A preocupação exacerbada com os afazeres quotidianos, com as questões profissionais urgentes, com a necessidade de dar respostas eficazes a problemas colocados superiormente, impede-nos muitas vezes de refletir seriamente sobre a razão de ser do que fazemos e a maneira como o fazemos.
Vamos fazendo, o mais rápido que podemos e o mais eficazmente que sabemos, sem, em muitos casos, ponderarmos devidamente o sentido essencial dos nossos atos e o resultado que eles podem produzir.

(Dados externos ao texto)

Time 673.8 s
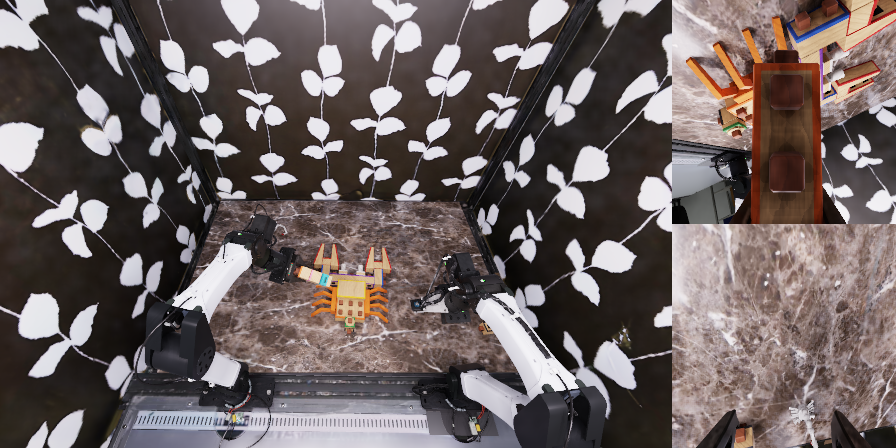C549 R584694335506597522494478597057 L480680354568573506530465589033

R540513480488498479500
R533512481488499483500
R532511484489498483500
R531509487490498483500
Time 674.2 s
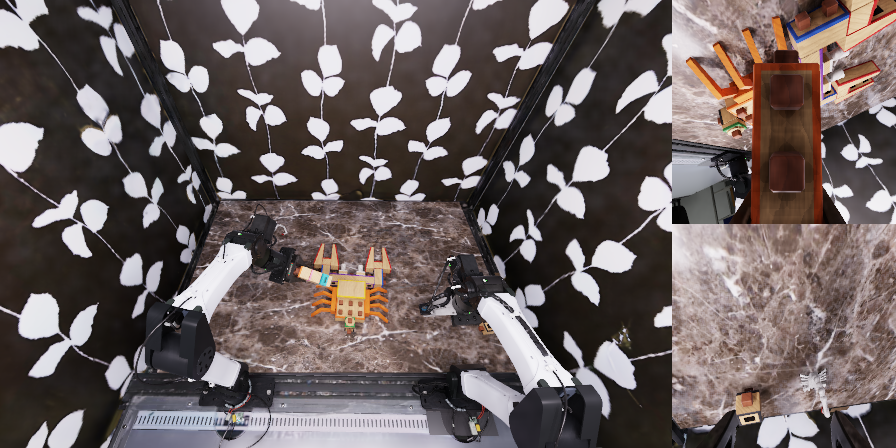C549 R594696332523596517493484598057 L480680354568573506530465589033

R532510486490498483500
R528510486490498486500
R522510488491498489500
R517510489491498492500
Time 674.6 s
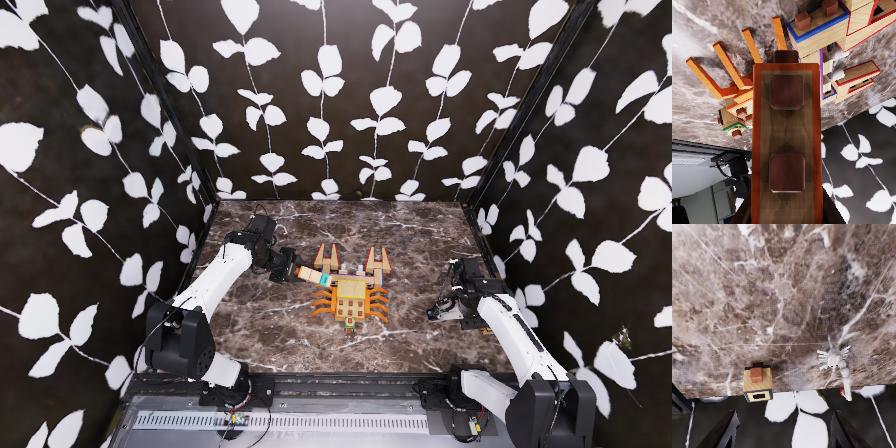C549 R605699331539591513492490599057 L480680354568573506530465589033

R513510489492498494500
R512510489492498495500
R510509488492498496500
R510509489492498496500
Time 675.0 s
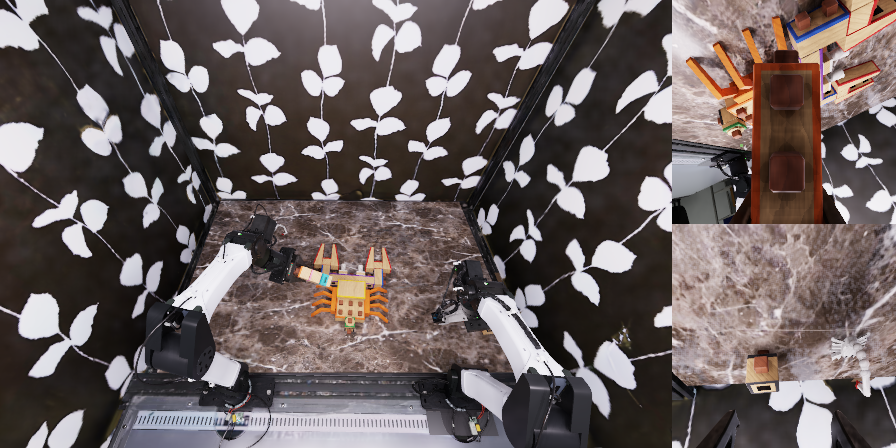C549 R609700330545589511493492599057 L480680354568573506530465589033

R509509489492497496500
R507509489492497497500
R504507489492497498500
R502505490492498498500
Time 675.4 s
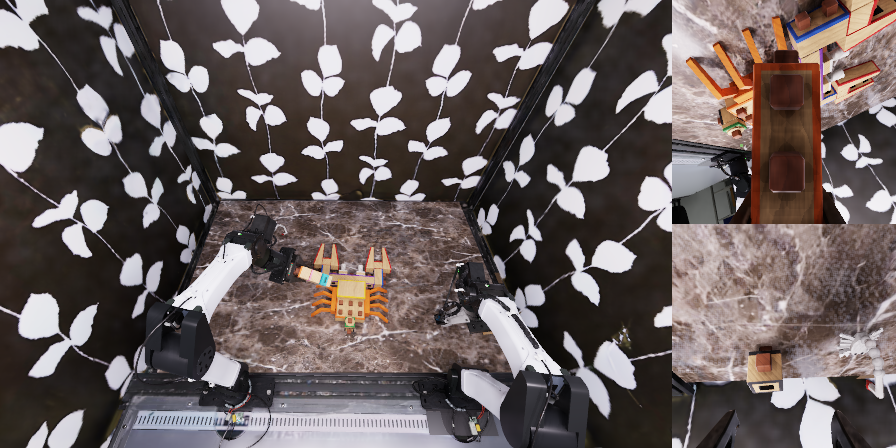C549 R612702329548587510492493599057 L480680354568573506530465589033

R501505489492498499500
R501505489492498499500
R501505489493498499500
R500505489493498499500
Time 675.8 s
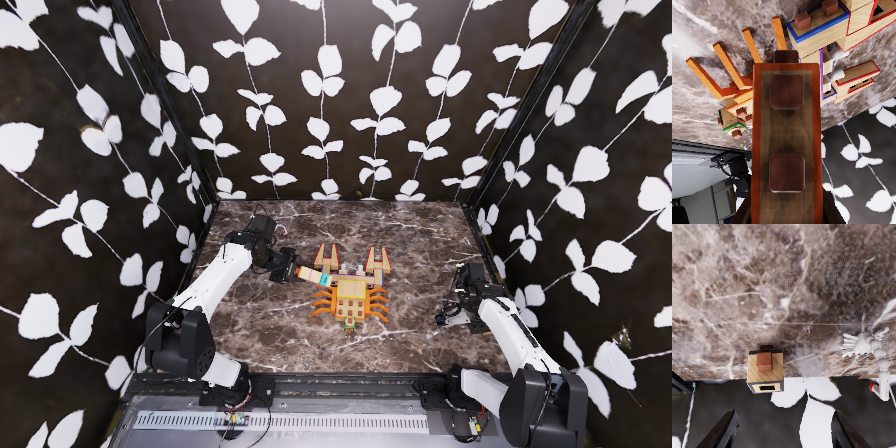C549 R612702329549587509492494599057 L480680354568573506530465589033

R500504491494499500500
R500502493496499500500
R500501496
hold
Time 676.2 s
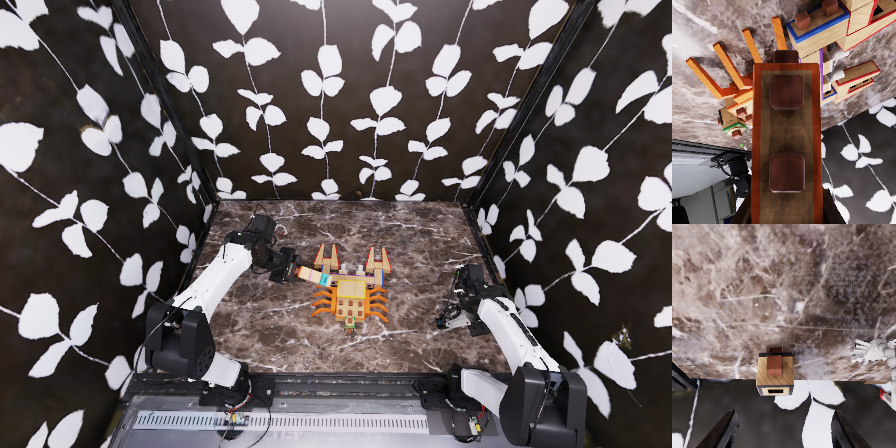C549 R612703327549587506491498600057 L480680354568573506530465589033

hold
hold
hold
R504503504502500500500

Toda a vida moderna parece estar, aliás, organizada para evitar qualquer tipo de reflexão, mais ou menos profunda, designadamente se esta puder vir a questionar os fundamentos reais da nossa ação e das determinações a que somos submetidos.
Acresce que, para compensar esse défice de ponderação e reflexão própria e coletiva, os média se encarregam, dia e noite, de nos fornecer explicações razoáveis e prefabricadas que são, de algum modo, limitadoras das nossas capacidades e possibilidades de pensarmos, individual e coletivamente, as nossas ações e as dos outros.
As coisas são assim porque são assim e de pouco serve pensarmos em procurar outras explicações, pois elas não serão validadas se, de algum jeito, não se enquadrarem no pensamento único que o mainstream produz constantemente.
Parece, pois, que o único princípio verdadeiramente orientador da nossa vida atual – seja pessoal, social, política, profissional ou moral – é o conhecido “empurrar com a barriga”.
Vamos, por isso, empurrando cegamente quase tudo, designadamente as opções com as decisões que se relacionam com a atividade institucional e a maneira como, pessoalmente, nos situamos nela.
Tal atitude, contudo, conduz-nos muitas vezes a becos sem saída e acaba por provocar crises que não nos atrevêramos a imaginar mas que, com um pouco mais de reflexão, teríamos facilmente adivinhado.
É assim que, de repente, muitas pessoas tidas como prudentes e respeitáveis, e desenvolvendo mesmo funções em instituições basilares, se veem envolvidas em atividades e iniciativas que, se sobre elas tivessem pensado seriamente com tempo e cuidado – sós ou na companhia de pessoas confiáveis e mais experientes e ponderadas –, nunca nelas lhes teria ocorrido participar.
A urgência de resultados, a competição social e institucional exacerbada, as lealdades corporativas, hierárquicas e pessoais arrastam muitos cidadãos, até aí exemplares, para situações impensáveis e, verdadeiramente, jamais desejadas.
E, todavia, quem assim procedeu não pode deixar de assumir a responsabilidade social pelo que fez, mesmo que, provavelmente, não tenha tomado nem nunca venha a tomar consciência da sua culpa.
No mundo atual, a questão da culpa vai, também ela, sendo empurrada com a barriga, até na medida em que faltam instrumentos sociais comummente reconhecidos e, fatalmente, o tempo adequado para a ponderação e avaliação dos atos que individualmente se praticam.
Neste mundo em que vivemos, a responsabilidade objetiva parece querer preencher todo o espaço de avaliação da virtude da ação: aquele que antes era partilhado, também, com a responsabilidade subjetiva e a culpa próprias do agente dela.
Deste jeito, comportamentos individuais antes impensáveis aparecem-nos demasiadas vezes como institucional e moralmente aceitáveis, mesmo que, depois, possam acarretar consequências que, afinal, não se previam, ou melhor, não se previram por nem ter havido verdadeiro tempo de reflexão para tal.
A lógica inexorável dos resultados exigíveis num mundo demasiado competitivo e rápido empurra com a barriga, lamentavelmente, toda a ponderação: não apenas a institucional mas, sobretudo, a individual.